EXERCISE 6:   In the book, it is theorized that birds evolved from dinosaurs. If that were true, you might expect the DNA of modern birds to have similarities with dinosaur DNA. Do either of the top two matches support this theory? If a match does not support the theory, what explanation might there be for it? Explain your answers.

The BLAST page provides tools for searching the DNA databases and viewing the results in various ways.

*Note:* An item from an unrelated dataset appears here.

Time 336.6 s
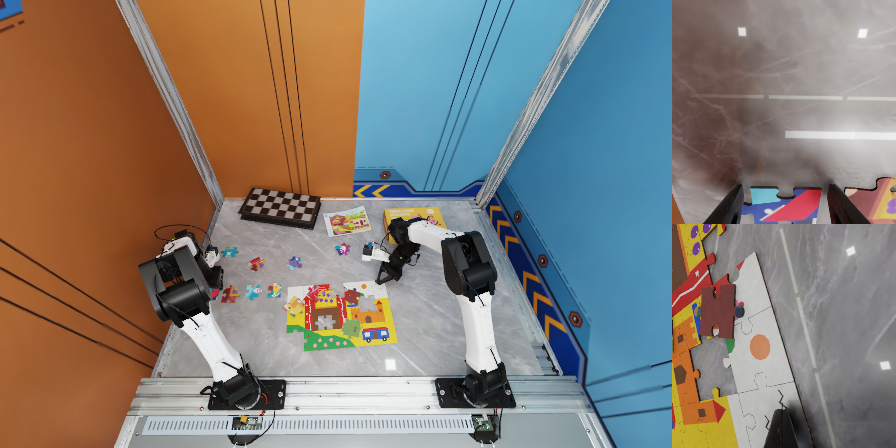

The default Nucleotide Blast option that we have been using displays the hits as nucleotide sequences (i.e., sequences of nucleotides C, G, A, and T). Alternatively, by selecting the blastx option, the results may instead be viewed as proteins. Apparently, Dr. Boguski couldn't resist sneaking a hidden message into his Lost World sequence. He inserted nucleotides into his sequence which, when interpreted as proteins, spelled out a 4-word message.

EXERCISE 7:   To view Dr. Boguski's hidden message, go to the main BLAST page and select the blastx option. Copy-and-paste the Lost World sequence into the Enter Query Sequence window and submit it to BLAST (using the default database). Once the matches appear (this can take several seconds), click on the Alignments tab at the top of the table. This will show the matches as protein sequences, using 20 letters to denote amino acids. Dr. Boguski's message is hidden in the first match, with message letters embedded in the Query sequence corresponding to four gaps (sequences of dashes) in the Sbjct sequence. What is his 4-word message?

Submit a document containing your answers to all the lab questions via BlueLine.